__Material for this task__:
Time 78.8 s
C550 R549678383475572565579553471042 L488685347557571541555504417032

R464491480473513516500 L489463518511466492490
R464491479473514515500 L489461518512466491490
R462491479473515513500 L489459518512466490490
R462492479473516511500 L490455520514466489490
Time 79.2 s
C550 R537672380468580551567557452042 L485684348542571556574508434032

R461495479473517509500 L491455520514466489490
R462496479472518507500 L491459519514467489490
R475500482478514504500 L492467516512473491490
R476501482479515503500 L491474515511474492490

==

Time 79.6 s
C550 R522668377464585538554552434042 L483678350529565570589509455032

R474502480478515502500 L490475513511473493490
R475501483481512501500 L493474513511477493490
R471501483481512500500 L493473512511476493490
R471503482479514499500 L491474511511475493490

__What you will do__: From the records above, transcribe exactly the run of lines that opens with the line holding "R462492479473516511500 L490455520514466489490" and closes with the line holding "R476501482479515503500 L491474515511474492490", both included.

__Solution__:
R462492479473516511500 L490455520514466489490
Time 79.2 s
C550 R537672380468580551567557452042 L485684348542571556574508434032

R461495479473517509500 L491455520514466489490
R462496479472518507500 L491459519514467489490
R475500482478514504500 L492467516512473491490
R476501482479515503500 L491474515511474492490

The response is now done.